Monday, June 25, 2012

UI work


Last week I spent a huge amount of time getting the general interface of the relationship editor working: adding, removing, and changing relationships, along with the associated dialogs to do this.

Nothing can be submitted yet, but that's what I'm focusing on this week.

The UI in general took quite a bit longer than expected, because there were so many problems that occurred when an entity or relationship appeared more than once on the release. For example, some releases have duplicate recordings; even more have different recordings of the same work. When the user changes a relationship attached to one of these entities, it should change everywhere else it appears on the page.

These changes must also remain persistent if the user submits the form, but there are errors that they must correct. This is also something I'm working on this week. As it turns out, this isn't as difficult as I once thought: it's fairly trivial to embed the submitted CGI params in the page, and re-construct everything using JavaScript. I'm already halfway towards this goal.

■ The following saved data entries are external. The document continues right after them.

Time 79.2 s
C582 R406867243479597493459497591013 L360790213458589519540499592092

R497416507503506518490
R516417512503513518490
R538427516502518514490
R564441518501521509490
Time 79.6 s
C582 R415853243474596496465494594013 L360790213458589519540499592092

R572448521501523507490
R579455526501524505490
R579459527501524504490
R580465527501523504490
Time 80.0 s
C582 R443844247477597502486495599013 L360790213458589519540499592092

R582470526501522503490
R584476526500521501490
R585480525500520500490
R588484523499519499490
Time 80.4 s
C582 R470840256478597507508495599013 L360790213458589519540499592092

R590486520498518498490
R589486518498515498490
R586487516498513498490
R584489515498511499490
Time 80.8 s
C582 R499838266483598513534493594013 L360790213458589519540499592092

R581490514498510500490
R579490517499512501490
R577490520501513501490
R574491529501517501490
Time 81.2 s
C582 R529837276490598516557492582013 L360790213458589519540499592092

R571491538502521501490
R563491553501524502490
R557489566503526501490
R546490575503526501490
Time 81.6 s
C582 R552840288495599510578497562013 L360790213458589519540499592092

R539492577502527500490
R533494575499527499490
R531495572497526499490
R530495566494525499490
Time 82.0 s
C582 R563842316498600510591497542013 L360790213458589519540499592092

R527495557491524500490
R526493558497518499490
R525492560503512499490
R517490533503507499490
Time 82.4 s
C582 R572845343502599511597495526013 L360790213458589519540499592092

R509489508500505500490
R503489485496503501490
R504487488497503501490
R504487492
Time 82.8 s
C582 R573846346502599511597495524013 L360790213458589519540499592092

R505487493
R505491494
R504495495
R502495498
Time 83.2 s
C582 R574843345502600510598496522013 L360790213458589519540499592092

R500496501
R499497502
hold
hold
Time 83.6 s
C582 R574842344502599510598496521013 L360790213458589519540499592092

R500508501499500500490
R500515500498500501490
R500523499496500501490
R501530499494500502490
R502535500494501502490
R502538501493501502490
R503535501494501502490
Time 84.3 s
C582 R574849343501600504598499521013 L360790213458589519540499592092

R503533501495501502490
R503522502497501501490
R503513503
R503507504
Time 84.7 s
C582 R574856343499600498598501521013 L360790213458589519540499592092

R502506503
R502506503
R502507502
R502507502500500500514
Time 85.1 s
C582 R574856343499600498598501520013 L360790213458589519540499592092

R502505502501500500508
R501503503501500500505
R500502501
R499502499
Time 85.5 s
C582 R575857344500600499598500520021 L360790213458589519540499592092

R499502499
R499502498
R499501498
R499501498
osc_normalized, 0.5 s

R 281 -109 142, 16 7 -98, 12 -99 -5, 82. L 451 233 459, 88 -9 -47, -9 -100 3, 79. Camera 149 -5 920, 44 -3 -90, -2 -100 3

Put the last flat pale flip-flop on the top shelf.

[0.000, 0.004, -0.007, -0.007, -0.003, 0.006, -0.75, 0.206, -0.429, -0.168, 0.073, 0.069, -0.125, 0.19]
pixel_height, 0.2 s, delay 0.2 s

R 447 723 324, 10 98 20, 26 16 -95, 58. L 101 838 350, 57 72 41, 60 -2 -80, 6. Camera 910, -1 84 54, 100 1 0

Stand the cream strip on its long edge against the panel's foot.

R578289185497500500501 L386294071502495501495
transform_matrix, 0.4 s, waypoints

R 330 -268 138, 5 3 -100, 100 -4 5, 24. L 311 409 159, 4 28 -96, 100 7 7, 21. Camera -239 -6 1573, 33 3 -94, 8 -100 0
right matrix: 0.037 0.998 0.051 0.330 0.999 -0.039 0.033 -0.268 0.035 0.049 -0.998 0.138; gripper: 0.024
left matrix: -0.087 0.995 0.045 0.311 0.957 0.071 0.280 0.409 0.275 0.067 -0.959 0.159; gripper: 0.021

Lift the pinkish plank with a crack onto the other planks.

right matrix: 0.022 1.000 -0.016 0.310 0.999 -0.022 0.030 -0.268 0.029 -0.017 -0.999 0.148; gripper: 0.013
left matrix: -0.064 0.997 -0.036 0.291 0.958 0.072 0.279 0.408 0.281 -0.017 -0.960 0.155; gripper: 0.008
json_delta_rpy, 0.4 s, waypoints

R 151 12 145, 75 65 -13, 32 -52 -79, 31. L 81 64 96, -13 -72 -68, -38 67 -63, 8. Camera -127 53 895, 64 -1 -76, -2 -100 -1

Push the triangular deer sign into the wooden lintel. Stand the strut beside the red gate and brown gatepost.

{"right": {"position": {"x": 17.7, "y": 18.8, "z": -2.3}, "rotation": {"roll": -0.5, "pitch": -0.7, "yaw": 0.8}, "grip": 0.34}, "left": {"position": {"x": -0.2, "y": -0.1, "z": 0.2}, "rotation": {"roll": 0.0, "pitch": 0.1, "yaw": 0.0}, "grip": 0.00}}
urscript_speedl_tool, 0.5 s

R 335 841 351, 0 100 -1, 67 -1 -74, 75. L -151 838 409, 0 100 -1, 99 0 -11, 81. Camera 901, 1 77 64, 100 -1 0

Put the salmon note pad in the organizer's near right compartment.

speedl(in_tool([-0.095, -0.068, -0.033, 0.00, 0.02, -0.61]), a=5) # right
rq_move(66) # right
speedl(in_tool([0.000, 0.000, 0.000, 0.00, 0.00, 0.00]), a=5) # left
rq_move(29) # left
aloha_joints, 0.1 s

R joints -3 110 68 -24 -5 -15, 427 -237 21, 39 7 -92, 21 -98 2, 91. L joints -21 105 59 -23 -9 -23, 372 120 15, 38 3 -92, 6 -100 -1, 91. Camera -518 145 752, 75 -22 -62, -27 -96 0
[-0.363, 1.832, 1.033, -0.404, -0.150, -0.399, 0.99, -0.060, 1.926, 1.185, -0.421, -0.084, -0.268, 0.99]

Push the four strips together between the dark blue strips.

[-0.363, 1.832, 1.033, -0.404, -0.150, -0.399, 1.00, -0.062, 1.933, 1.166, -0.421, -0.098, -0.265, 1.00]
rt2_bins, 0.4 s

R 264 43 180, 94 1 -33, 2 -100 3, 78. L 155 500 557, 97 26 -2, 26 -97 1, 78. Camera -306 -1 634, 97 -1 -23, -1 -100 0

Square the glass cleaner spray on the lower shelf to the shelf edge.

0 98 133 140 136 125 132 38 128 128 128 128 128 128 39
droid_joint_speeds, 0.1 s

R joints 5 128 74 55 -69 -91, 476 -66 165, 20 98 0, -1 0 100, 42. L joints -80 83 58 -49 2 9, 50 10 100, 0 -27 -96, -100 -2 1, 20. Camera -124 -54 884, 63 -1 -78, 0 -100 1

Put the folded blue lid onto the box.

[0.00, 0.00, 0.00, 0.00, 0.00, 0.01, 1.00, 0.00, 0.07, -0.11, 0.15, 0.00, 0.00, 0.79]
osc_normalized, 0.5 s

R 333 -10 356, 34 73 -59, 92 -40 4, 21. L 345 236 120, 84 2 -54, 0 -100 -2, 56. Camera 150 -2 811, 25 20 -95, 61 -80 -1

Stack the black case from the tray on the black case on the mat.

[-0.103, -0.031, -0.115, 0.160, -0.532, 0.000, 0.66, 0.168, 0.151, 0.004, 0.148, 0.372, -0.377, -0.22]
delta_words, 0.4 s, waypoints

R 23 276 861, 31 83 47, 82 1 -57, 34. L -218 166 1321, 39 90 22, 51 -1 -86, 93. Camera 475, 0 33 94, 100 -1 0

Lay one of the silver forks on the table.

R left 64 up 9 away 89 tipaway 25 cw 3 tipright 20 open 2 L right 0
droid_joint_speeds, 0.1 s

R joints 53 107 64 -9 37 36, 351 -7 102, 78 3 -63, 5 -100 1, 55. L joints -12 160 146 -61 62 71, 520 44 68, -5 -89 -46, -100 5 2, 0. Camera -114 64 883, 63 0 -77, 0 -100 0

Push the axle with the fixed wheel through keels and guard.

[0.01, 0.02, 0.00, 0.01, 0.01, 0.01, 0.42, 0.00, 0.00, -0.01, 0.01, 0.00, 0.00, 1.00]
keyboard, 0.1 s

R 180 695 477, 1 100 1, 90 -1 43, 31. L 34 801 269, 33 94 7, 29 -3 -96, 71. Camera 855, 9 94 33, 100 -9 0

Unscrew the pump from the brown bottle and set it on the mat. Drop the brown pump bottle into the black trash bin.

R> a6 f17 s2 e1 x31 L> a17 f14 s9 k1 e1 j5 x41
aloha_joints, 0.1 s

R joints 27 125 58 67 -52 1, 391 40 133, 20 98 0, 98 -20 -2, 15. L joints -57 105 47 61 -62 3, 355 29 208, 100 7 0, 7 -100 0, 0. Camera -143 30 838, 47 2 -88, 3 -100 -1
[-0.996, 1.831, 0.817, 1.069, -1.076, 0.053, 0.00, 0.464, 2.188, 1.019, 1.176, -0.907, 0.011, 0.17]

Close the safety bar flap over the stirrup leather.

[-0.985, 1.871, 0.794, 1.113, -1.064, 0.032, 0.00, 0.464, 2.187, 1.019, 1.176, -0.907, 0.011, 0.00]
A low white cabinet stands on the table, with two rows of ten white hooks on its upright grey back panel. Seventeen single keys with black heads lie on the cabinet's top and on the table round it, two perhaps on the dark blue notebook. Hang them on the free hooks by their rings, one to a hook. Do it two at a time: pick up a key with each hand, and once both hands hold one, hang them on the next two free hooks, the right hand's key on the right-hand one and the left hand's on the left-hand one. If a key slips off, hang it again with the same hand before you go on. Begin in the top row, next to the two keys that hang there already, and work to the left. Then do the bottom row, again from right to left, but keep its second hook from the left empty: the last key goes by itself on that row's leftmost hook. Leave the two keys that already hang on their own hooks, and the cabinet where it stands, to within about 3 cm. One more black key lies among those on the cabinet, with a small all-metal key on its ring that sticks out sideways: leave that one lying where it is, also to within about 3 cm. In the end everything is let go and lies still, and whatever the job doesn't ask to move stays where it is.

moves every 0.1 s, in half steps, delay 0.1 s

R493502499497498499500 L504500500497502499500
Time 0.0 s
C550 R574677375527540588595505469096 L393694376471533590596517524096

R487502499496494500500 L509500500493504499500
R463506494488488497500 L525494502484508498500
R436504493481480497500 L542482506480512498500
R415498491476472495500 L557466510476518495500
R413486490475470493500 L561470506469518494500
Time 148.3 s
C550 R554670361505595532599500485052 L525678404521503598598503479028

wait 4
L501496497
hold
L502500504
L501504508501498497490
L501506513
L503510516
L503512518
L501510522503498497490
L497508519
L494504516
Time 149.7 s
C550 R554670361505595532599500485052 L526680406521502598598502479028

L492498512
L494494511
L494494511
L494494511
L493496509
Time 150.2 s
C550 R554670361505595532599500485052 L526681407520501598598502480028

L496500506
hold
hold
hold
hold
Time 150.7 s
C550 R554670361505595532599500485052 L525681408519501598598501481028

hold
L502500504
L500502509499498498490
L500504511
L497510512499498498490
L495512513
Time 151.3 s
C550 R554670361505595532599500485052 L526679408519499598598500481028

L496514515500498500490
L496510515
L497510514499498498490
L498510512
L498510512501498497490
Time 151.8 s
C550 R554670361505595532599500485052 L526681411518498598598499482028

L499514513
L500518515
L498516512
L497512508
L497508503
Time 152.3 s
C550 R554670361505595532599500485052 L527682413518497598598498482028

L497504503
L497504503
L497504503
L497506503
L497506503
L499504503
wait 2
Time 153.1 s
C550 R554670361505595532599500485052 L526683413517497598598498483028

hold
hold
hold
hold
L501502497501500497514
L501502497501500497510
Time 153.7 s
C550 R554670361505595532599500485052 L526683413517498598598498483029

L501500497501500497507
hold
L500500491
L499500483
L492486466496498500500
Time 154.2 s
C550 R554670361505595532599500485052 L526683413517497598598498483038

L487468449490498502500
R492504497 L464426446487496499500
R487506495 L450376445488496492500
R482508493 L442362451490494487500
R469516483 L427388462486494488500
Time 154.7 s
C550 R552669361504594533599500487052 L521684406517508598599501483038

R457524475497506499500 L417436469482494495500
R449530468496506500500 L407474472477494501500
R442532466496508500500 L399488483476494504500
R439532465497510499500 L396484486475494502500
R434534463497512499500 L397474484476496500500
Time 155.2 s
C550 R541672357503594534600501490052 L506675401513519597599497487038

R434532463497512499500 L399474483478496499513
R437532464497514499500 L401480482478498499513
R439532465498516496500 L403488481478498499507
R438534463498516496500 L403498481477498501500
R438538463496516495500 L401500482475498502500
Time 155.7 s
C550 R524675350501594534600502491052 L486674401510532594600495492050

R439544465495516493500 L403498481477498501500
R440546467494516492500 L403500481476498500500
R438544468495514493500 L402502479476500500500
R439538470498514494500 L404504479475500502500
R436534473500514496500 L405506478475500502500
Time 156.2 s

The obvious missing features right now are batch relationship-adding/editing, batch work-creation, and release relationships.

The current progress is viewable at http://bitmap.mbsandbox.org/ - I try to keep this server running at all times, but keep in mind it's my development server, so it may not always work. The relationship editor is accesible from the the "Edit Relationships" tab on any release page.

Monday, June 11, 2012

More progress

At last week's meeting, we decided on a solution to MB's templating issues, but the design is yet to be finalized or implemented. At the moment my code still uses jQuery to clone hidden HTML fragments on the page, which is ugly and tedious.

My current challenge in implementing the relationship editor is the amount of information it needs access to on the page. To function properly, the JavaScript needs to know:

  • What relationships the server has
  • What relationships are pending (i.e. entered by the user), even if there's an error and the page refreshes
  • A structure of link type data (including ids, allowed attributes, descriptions, link phrases, etc.).
These are partially solved by requesting this info from the database and embedding it into the template's JavaScript as JSON. If the new templating system were in place, it would be much nicer to be able request this data as it's needed (e.g. link type descriptions, attributes).

Some data we have to request as it's needed: for example, when a user searches for an entity, the rel editor needs to know all of its relationships. The XML web service is not sufficient for this, because it doesn't include database ids and other essential information. For this, last week I added an ?inc=rels argument to the /ws/js/entity web service: http://bitmap.mbsandbox.org/ws/js/entity/93889748-1092-3241-8b31-c648203415f3?inc=rels

With more of the backend in place, I've made a ton of progress. Although I missed the deadline for my first task ("Relate multiple recordings on a release to works"), I still feel that I'm ahead of schedule, because much of my code is portable to the other tasks, making them much easier to implement.

Monday, June 4, 2012

Small update

Some semi-exciting news is that I finally have a sandbox set up on mbsandbox.org, and I'll be pushing all of my changes so far to there within a few days, allowing people to test adding recording <-> work relationships. Once that's ready, I'll post a link here with instructions.

I'm at a bit of a roadblock with regards to templating. To display relationships on the page, both the client and server would ideally make use of the same templates. Otherwise, there's messy duplication that can lead to other issues. There's no existing solution for this in place on MB, so before I can write code that doesn't rely on such duplication, this issue will have to be discussed with the other MB server devs.

Wednesday, May 23, 2012

GSoC 2012 Intro

I'm working with MusicBrainz on another GSoC project this year! As you can see, this is the same blog as last year, so the older Picard posts are still visible.

I'll be coding a new tool for editors called the relationship editor (or rel editor for short). The rel editor will solve many inefficiencies WRT how editors currently relate recordings to works and add relationships to recordings and works on a release. It'll unify these actions under a single interface, so an editor can submit most or all liner note credits for a release in a single form. If this sounds awesome, it's because IT IS!

A good amount of work will center on making the interface intuitive enough to easily figure out, and simple enough so that working with it doesn't become a chore. I'm not a UI designer, so I'll be taking a lot of feedback into consideration. If you're curious, here's the mockup I created for my initial proposal. While the basic UI actions should remain the same, the final layout may have significant changes!

Because of this project's size, it was broken into smaller tasks. My first task (due on June 10) will allow "relat[ing] multiple recordings on a release to works (using the performance and medley relationships) under a single interface." If you're familiar with this browser script, then you're aware how much more efficient this is than navigating to every recording page and submitting each relationship separately.